I found this a neat way to avoid Custom SQL and users were a lot less scared of this approach
I use this method as well. I transform my data into a running event log with "in" and "out" events this allows the queue tally to be accurate across the dataset. It can be messy if you, for example, want to fix your timeframe in the view. If you do this then make sure to use a LOD expression to control your start/stop times as they may be filtered out by your time reference.
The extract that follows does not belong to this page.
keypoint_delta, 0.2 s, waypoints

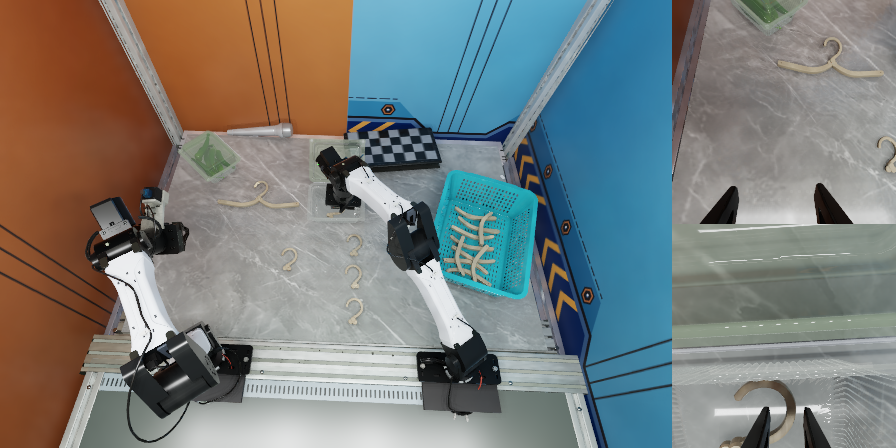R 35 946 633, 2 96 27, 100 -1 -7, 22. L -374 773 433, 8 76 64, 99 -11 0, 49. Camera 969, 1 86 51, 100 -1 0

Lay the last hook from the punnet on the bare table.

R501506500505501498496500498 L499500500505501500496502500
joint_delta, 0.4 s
The double nice thing about the data being in this structure is that you can "show missing times" to fill in blank data as well as add "passthrough" events for a second marks graph to make a timeline of things that may happen in the queue but do not change the queue state. For example you could have an additional event of "Ate popcorn" with another timestamp and simply set its in/out value to zero. This allows tableau to set a mark at that time but you do not change the queue length duration.
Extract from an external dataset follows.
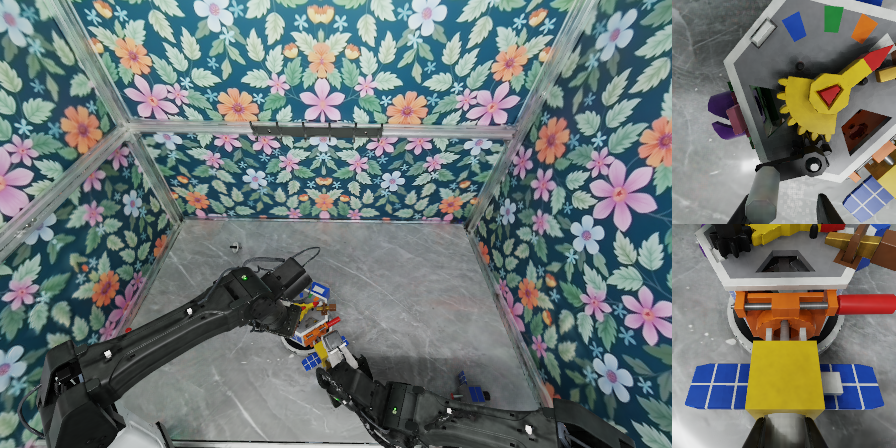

You can go crazy with the data in that format: an example below is a patient care timeline with marks for specific events, colors for states and bars representing hospital location over time (sorry I cant show the whole thing due to information sensitivity) with ability to show or hide events as needed but maintain the overall flow (just make sure they are still on the details pane).